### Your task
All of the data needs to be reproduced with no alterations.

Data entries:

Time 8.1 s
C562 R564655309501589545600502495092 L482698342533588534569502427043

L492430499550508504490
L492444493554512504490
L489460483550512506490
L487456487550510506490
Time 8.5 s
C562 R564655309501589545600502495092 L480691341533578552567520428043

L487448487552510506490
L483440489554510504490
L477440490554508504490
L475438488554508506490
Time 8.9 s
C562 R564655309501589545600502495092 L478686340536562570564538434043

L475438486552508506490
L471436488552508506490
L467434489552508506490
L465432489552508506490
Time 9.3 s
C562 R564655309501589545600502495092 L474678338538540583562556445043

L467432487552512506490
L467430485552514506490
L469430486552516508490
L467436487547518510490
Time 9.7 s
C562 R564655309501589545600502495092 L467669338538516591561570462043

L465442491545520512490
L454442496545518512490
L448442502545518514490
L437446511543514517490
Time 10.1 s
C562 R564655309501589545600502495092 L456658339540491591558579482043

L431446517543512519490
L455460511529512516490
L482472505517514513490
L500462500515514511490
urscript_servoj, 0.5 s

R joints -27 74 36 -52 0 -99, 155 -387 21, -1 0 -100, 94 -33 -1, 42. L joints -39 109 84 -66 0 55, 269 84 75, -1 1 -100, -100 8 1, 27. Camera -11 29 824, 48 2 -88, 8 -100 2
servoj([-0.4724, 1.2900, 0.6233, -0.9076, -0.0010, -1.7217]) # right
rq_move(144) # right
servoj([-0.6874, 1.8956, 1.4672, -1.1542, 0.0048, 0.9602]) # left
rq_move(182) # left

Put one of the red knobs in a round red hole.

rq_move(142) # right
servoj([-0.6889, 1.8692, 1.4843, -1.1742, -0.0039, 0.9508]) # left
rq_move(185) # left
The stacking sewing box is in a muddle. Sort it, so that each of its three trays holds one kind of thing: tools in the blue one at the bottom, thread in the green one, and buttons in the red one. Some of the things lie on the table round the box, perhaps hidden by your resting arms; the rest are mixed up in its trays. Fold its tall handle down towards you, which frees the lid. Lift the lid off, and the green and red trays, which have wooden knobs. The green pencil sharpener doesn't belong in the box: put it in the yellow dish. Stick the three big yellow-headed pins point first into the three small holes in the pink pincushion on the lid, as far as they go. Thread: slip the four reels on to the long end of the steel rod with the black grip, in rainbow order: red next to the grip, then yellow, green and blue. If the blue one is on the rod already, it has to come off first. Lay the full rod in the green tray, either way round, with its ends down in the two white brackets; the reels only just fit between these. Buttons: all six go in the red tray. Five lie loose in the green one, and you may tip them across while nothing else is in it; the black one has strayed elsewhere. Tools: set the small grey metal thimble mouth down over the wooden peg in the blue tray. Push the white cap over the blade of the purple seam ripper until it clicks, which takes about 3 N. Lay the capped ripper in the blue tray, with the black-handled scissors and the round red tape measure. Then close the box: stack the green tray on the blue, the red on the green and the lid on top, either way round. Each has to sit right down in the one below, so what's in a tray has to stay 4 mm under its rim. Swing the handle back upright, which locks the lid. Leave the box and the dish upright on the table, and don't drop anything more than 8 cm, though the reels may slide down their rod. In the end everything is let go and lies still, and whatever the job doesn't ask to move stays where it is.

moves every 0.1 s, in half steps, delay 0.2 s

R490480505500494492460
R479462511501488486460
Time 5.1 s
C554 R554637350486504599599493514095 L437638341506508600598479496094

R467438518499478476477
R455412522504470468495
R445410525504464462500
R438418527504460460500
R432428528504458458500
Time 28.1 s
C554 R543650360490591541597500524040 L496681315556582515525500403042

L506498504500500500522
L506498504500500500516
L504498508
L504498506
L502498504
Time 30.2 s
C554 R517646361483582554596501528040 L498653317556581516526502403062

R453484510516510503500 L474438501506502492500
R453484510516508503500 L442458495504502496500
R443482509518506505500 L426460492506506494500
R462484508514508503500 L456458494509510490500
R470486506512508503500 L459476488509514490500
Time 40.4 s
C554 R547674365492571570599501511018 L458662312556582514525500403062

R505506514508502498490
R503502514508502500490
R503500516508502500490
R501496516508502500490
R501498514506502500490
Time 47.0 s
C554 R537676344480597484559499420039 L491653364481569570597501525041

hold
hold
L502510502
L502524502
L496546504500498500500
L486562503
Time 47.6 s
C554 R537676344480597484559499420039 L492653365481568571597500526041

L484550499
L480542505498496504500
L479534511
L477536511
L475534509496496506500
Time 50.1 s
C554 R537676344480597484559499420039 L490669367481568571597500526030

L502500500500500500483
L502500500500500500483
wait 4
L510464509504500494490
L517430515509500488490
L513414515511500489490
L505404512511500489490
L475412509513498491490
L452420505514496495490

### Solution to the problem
Time 8.1 s
C562 R564655309501589545600502495092 L482698342533588534569502427043

L492430499550508504490
L492444493554512504490
L489460483550512506490
L487456487550510506490
Time 8.5 s
C562 R564655309501589545600502495092 L480691341533578552567520428043

L487448487552510506490
L483440489554510504490
L477440490554508504490
L475438488554508506490
Time 8.9 s
C562 R564655309501589545600502495092 L478686340536562570564538434043

L475438486552508506490
L471436488552508506490
L467434489552508506490
L465432489552508506490
Time 9.3 s
C562 R564655309501589545600502495092 L474678338538540583562556445043

L467432487552512506490
L467430485552514506490
L469430486552516508490
L467436487547518510490
Time 9.7 s
C562 R564655309501589545600502495092 L467669338538516591561570462043

L465442491545520512490
L454442496545518512490
L448442502545518514490
L437446511543514517490
Time 10.1 s
C562 R564655309501589545600502495092 L456658339540491591558579482043

L431446517543512519490
L455460511529512516490
L482472505517514513490
L500462500515514511490
urscript_servoj, 0.5 s

R joints -27 74 36 -52 0 -99, 155 -387 21, -1 0 -100, 94 -33 -1, 42. L joints -39 109 84 -66 0 55, 269 84 75, -1 1 -100, -100 8 1, 27. Camera -11 29 824, 48 2 -88, 8 -100 2
servoj([-0.4724, 1.2900, 0.6233, -0.9076, -0.0010, -1.7217]) # right
rq_move(144) # right
servoj([-0.6874, 1.8956, 1.4672, -1.1542, 0.0048, 0.9602]) # left
rq_move(182) # left

Put one of the red knobs in a round red hole.

rq_move(142) # right
servoj([-0.6889, 1.8692, 1.4843, -1.1742, -0.0039, 0.9508]) # left
rq_move(185) # left
The stacking sewing box is in a muddle. Sort it, so that each of its three trays holds one kind of thing: tools in the blue one at the bottom, thread in the green one, and buttons in the red one. Some of the things lie on the table round the box, perhaps hidden by your resting arms; the rest are mixed up in its trays. Fold its tall handle down towards you, which frees the lid. Lift the lid off, and the green and red trays, which have wooden knobs. The green pencil sharpener doesn't belong in the box: put it in the yellow dish. Stick the three big yellow-headed pins point first into the three small holes in the pink pincushion on the lid, as far as they go. Thread: slip the four reels on to the long end of the steel rod with the black grip, in rainbow order: red next to the grip, then yellow, green and blue. If the blue one is on the rod already, it has to come off first. Lay the full rod in the green tray, either way round, with its ends down in the two white brackets; the reels only just fit between these. Buttons: all six go in the red tray. Five lie loose in the green one, and you may tip them across while nothing else is in it; the black one has strayed elsewhere. Tools: set the small grey metal thimble mouth down over the wooden peg in the blue tray. Push the white cap over the blade of the purple seam ripper until it clicks, which takes about 3 N. Lay the capped ripper in the blue tray, with the black-handled scissors and the round red tape measure. Then close the box: stack the green tray on the blue, the red on the green and the lid on top, either way round. Each has to sit right down in the one below, so what's in a tray has to stay 4 mm under its rim. Swing the handle back upright, which locks the lid. Leave the box and the dish upright on the table, and don't drop anything more than 8 cm, though the reels may slide down their rod. In the end everything is let go and lies still, and whatever the job doesn't ask to move stays where it is.

moves every 0.1 s, in half steps, delay 0.2 s

R490480505500494492460
R479462511501488486460
Time 5.1 s
C554 R554637350486504599599493514095 L437638341506508600598479496094

R467438518499478476477
R455412522504470468495
R445410525504464462500
R438418527504460460500
R432428528504458458500
Time 28.1 s
C554 R543650360490591541597500524040 L496681315556582515525500403042

L506498504500500500522
L506498504500500500516
L504498508
L504498506
L502498504
Time 30.2 s
C554 R517646361483582554596501528040 L498653317556581516526502403062

R453484510516510503500 L474438501506502492500
R453484510516508503500 L442458495504502496500
R443482509518506505500 L426460492506506494500
R462484508514508503500 L456458494509510490500
R470486506512508503500 L459476488509514490500
Time 40.4 s
C554 R547674365492571570599501511018 L458662312556582514525500403062

R505506514508502498490
R503502514508502500490
R503500516508502500490
R501496516508502500490
R501498514506502500490
Time 47.0 s
C554 R537676344480597484559499420039 L491653364481569570597501525041

hold
hold
L502510502
L502524502
L496546504500498500500
L486562503
Time 47.6 s
C554 R537676344480597484559499420039 L492653365481568571597500526041

L484550499
L480542505498496504500
L479534511
L477536511
L475534509496496506500
Time 50.1 s
C554 R537676344480597484559499420039 L490669367481568571597500526030

L502500500500500500483
L502500500500500500483
wait 4
L510464509504500494490
L517430515509500488490
L513414515511500489490
L505404512511500489490
L475412509513498491490
L452420505514496495490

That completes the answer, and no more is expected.